Webb C M, Ghatei M A, McNeill J G, Collins P
Cardiac Medicine, National Heart & Lung Institute, Imperial College School of Medicine, and Royal Brompton Hospital, London, UK.
Circulation. 2000 Oct 3;102(14):1617-22. doi: 10.1161/01.cir.102.14.1617.
Estrogen reverses acetylcholine-induced coronary vasoconstriction via the possible facilitation of endothelium-derived NO. Estrogen also affects endothelium-derived constrictor factors. We therefore investigated the effects of 17beta-estradiol on coronary vasomotor responses to substance P (SP), and coronary sinus endothelin-1 and NO metabolite levels in postmenopausal women with coronary heart disease.

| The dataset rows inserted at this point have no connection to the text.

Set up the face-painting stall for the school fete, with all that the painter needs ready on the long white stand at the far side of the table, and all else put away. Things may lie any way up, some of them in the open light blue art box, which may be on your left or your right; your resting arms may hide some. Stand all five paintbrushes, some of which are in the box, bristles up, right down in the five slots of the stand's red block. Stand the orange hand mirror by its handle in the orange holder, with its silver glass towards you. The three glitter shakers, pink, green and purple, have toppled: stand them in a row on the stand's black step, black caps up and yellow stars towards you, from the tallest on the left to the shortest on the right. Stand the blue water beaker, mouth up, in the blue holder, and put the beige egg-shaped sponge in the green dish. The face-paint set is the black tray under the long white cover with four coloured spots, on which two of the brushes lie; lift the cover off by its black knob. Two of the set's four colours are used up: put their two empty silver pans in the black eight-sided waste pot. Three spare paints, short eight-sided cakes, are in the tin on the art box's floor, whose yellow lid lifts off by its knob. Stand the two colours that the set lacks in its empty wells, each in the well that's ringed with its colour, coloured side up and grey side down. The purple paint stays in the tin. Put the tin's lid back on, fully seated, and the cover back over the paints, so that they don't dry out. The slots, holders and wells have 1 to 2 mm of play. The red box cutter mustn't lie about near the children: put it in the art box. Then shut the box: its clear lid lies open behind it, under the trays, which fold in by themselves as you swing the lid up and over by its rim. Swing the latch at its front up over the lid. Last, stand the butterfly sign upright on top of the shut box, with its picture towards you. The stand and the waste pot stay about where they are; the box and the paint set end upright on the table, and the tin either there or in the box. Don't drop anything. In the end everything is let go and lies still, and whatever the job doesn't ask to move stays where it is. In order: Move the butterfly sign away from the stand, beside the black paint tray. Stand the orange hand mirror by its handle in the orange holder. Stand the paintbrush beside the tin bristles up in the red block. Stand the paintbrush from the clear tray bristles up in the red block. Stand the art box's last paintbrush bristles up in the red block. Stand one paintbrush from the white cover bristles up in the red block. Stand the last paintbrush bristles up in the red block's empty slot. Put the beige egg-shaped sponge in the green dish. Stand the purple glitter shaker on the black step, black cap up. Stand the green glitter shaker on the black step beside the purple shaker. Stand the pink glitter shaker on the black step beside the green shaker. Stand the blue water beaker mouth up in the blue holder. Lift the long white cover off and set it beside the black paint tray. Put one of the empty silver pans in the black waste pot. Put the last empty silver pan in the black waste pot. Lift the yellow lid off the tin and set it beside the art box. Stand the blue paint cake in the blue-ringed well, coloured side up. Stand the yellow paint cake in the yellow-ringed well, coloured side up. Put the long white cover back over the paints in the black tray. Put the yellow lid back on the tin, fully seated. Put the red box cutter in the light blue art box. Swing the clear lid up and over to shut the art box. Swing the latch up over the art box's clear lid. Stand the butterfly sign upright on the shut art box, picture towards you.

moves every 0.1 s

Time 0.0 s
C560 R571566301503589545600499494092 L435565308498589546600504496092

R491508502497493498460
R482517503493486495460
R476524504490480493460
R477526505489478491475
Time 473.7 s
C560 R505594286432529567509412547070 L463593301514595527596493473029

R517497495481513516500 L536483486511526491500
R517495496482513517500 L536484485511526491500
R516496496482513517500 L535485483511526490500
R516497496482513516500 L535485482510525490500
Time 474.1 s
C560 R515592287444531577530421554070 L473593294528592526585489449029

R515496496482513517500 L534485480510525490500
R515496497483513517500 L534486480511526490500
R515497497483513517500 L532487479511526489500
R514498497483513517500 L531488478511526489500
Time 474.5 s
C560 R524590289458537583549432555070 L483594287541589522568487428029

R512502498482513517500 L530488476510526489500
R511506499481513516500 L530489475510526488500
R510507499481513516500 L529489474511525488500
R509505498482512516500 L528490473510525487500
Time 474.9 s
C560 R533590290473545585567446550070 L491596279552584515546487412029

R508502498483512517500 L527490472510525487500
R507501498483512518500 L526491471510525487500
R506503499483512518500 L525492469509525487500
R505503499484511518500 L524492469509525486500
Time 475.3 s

We studied 20 women; 14 received estrogen (mean age 65+/-2 years) and 6 served as ethanol control subjects (age 63+/-3 years). Intracoronary infusions of papaverine (8 mg) and SP were administered before and 20 minutes after 50 pg/min 17beta-estradiol or 0.2 microL/min control. Coronary blood flow was calculated from the diameter, as measured with quantitative coronary angiography, and flow velocity, as measured with intracoronary Doppler. Coronary sinus plasma endothelin-1 and nitrite/nitrate (NO(2)/NO(3)) were measured at baseline, at peak velocity response to each infusion, and every 5 minutes during the estradiol infusion. Endothelin-1 levels were decreased after 20 minutes of estradiol (1.12+/-0.18 versus 0.86+/-0.17 pmol/L baseline2 versus estradiol, P:=0.05). Endothelin-1 levels to SP decreased after 17beta-estradiol (1.29+/-0. 18 versus 1.04+/-0.15 and 1.3+/-0.16 versus 0.99+/-0.17 pmol/L for before versus after estradiol, 10 and 25 pmol/min SP; both P:<0.05). NO(2)/NO(3) levels did not change. There was no change in vasomotor responses to estradiol alone or to papaverine or SP before versus after estradiol.
Short-term intracoronary 17beta-estradiol administration decreases coronary endothelin-1 levels. There was no enhancement of vasomotor responses to SP after the administration of estrogen, suggesting that the effects of estrogen on coronary acetylcholine responses may be a specific and not a generalized effect on coronary vasoreactivity.
雌激素可能通过促进内皮源性一氧化氮(NO)的生成来逆转乙酰胆碱诱导的冠状动脉收缩。雌激素还会影响内皮源性收缩因子。因此,我们研究了17β-雌二醇对冠心病绝经后女性冠状动脉对P物质(SP)的血管舒缩反应以及冠状窦内皮素-1和NO代谢产物水平的影响。
我们研究了20名女性;14名接受雌激素治疗(平均年龄65±2岁),6名作为乙醇对照受试者(年龄63±3岁)。在以50 pg/min的速度输注17β-雌二醇或0.2 μL/min的对照液之前及之后20分钟,分别进行冠状动脉内注射罂粟碱(8 mg)和SP。通过定量冠状动脉造影测量的直径以及冠状动脉内多普勒测量的流速来计算冠状动脉血流量。在基线、对每次注射的峰值速度反应时以及雌二醇输注期间每5分钟测量一次冠状窦血浆内皮素-1和亚硝酸盐/硝酸盐(NO₂/NO₃)。雌二醇输注20分钟后内皮素-1水平降低(基线时为1.12±0.18 pmol/L,与雌二醇后为0.86±0.17 pmol/L相比,P = 0.05)。17β-雌二醇后对SP的内皮素-1水平降低(对于雌二醇前与雌二醇后,10和25 pmol/min的SP,分别为1.29±0.18与1.04±0.15以及1.3±0.16与0.99±0.17 pmol/L;两者P < 0.05)。NO₂/NO₃水平未改变。单独对雌二醇或对雌二醇前后的罂粟碱或SP的血管舒缩反应没有变化。
短期冠状动脉内给予17β-雌二醇可降低冠状动脉内皮素-1水平。雌激素给药后对SP的血管舒缩反应没有增强,这表明雌激素对冠状动脉乙酰胆碱反应的影响可能是对冠状动脉血管反应性的一种特异性而非普遍作用。